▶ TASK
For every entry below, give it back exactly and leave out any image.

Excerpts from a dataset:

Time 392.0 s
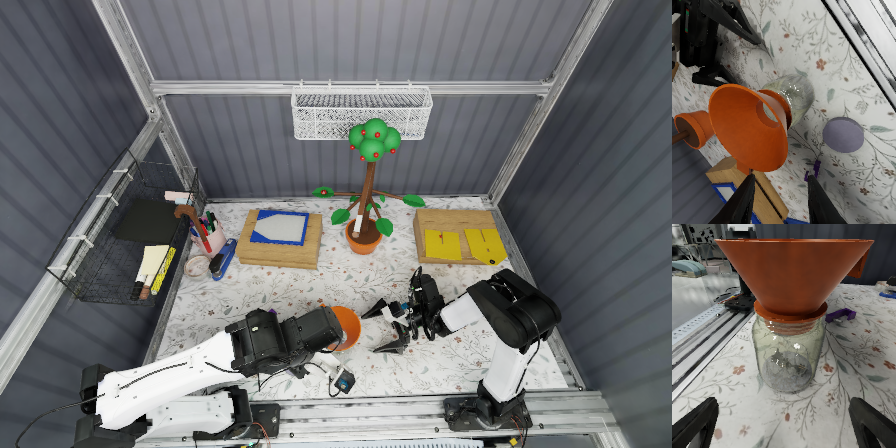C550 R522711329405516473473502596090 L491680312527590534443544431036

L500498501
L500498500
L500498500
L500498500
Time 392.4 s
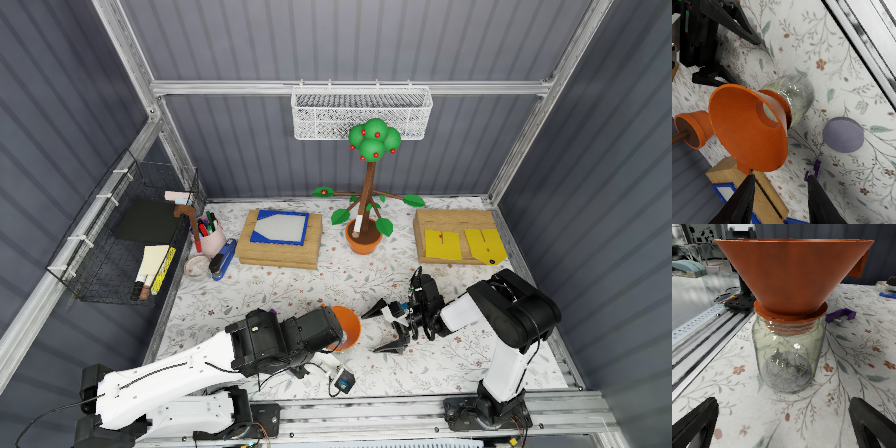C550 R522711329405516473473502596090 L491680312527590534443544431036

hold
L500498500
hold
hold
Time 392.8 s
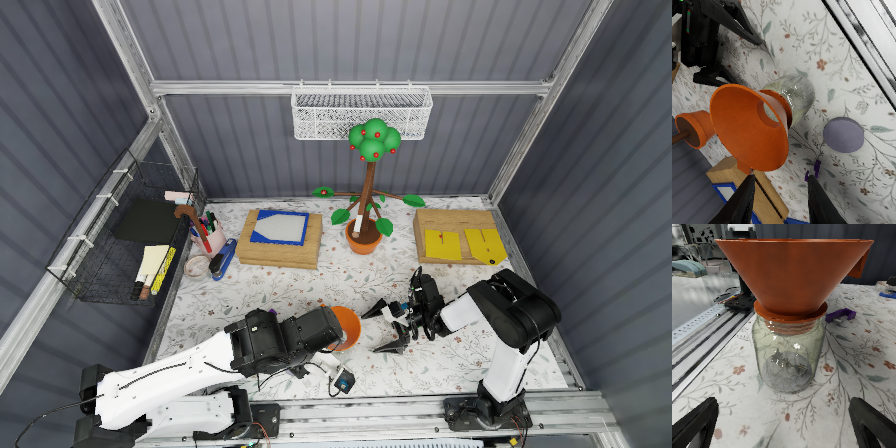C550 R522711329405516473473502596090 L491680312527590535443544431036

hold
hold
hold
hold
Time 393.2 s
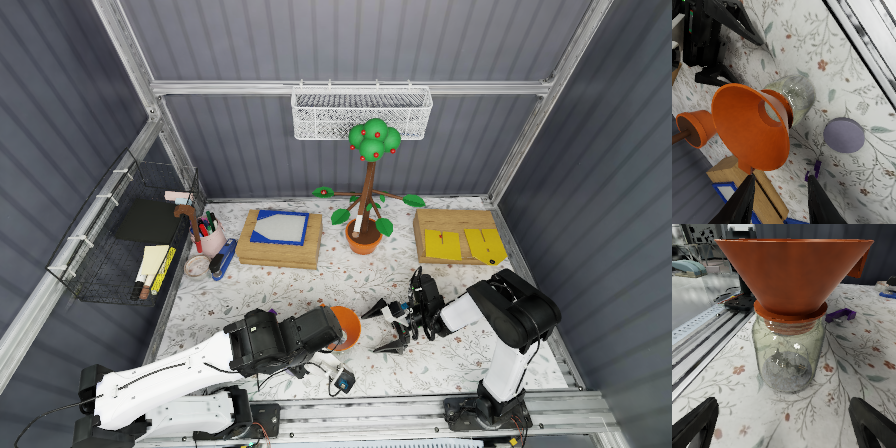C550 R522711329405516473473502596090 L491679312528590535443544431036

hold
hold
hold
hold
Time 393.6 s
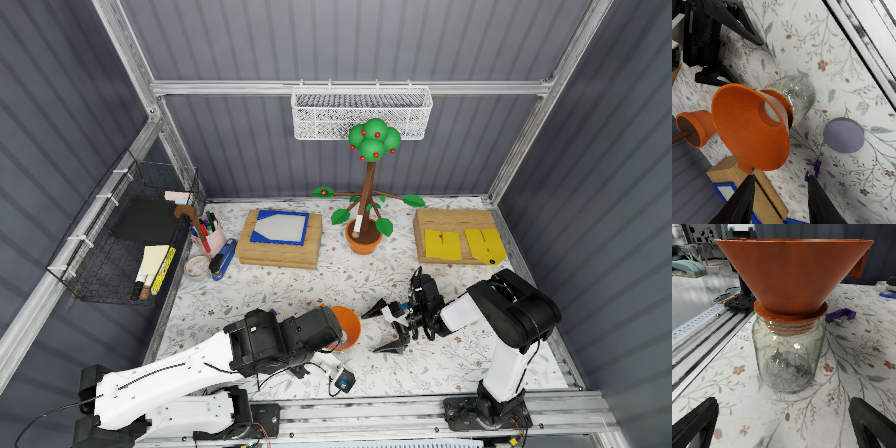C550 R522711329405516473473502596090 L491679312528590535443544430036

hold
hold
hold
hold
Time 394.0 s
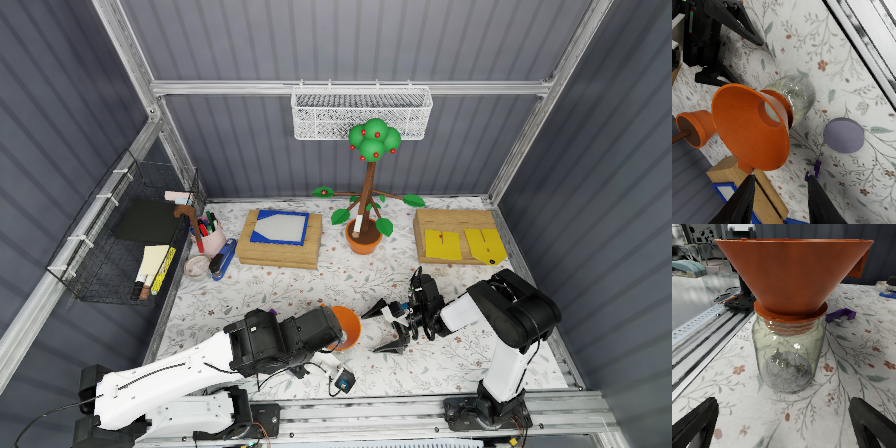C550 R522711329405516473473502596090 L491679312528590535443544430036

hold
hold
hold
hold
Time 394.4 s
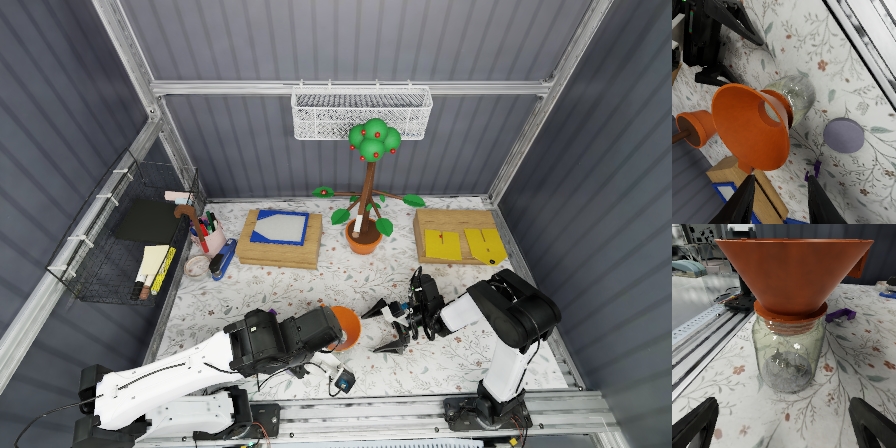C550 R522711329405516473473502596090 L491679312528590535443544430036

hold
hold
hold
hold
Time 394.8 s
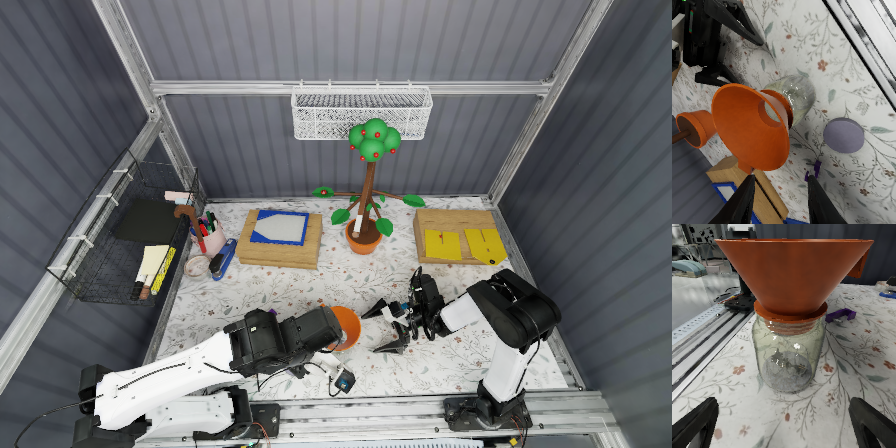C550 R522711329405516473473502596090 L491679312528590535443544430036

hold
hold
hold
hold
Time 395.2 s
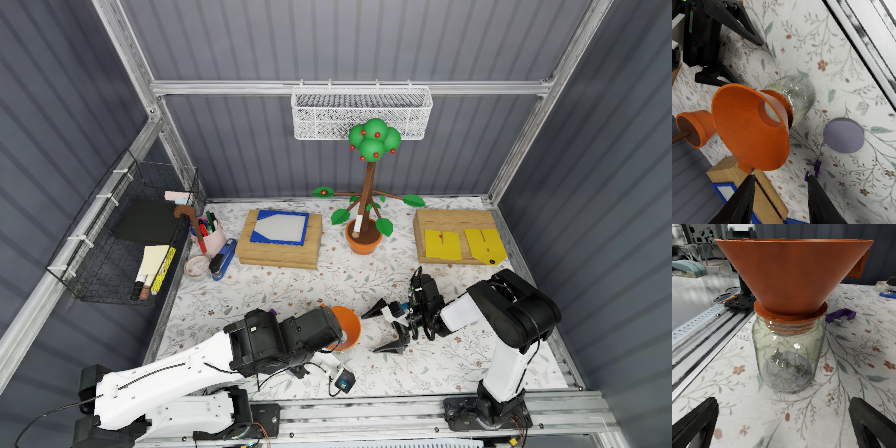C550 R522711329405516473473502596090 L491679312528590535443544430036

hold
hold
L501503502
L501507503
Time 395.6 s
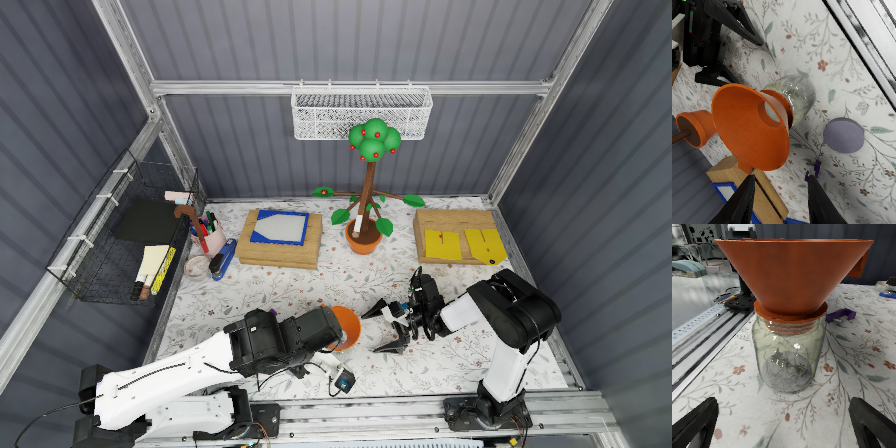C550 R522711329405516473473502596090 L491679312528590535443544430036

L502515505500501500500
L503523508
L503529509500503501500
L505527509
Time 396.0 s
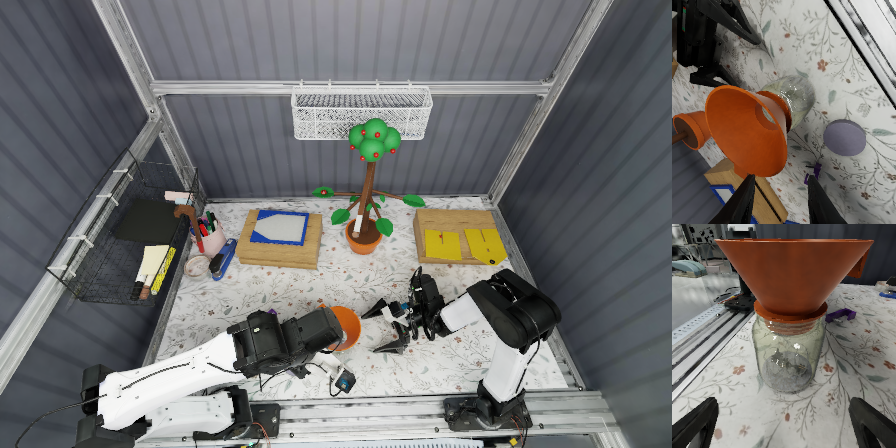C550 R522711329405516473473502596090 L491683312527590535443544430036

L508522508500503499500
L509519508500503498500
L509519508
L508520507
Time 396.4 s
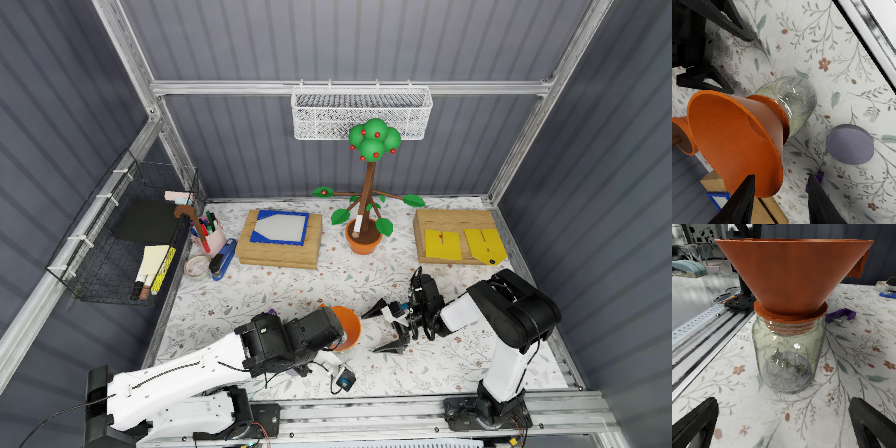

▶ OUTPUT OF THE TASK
Time 392.0 s
C550 R522711329405516473473502596090 L491680312527590534443544431036

L500498501
L500498500
L500498500
L500498500
Time 392.4 s
C550 R522711329405516473473502596090 L491680312527590534443544431036

hold
L500498500
hold
hold
Time 392.8 s
C550 R522711329405516473473502596090 L491680312527590535443544431036

hold
hold
hold
hold
Time 393.2 s
C550 R522711329405516473473502596090 L491679312528590535443544431036

hold
hold
hold
hold
Time 393.6 s
C550 R522711329405516473473502596090 L491679312528590535443544430036

hold
hold
hold
hold
Time 394.0 s
C550 R522711329405516473473502596090 L491679312528590535443544430036

hold
hold
hold
hold
Time 394.4 s
C550 R522711329405516473473502596090 L491679312528590535443544430036

hold
hold
hold
hold
Time 394.8 s
C550 R522711329405516473473502596090 L491679312528590535443544430036

hold
hold
hold
hold
Time 395.2 s
C550 R522711329405516473473502596090 L491679312528590535443544430036

hold
hold
L501503502
L501507503
Time 395.6 s
C550 R522711329405516473473502596090 L491679312528590535443544430036

L502515505500501500500
L503523508
L503529509500503501500
L505527509
Time 396.0 s
C550 R522711329405516473473502596090 L491683312527590535443544430036

L508522508500503499500
L509519508500503498500
L509519508
L508520507
Time 396.4 s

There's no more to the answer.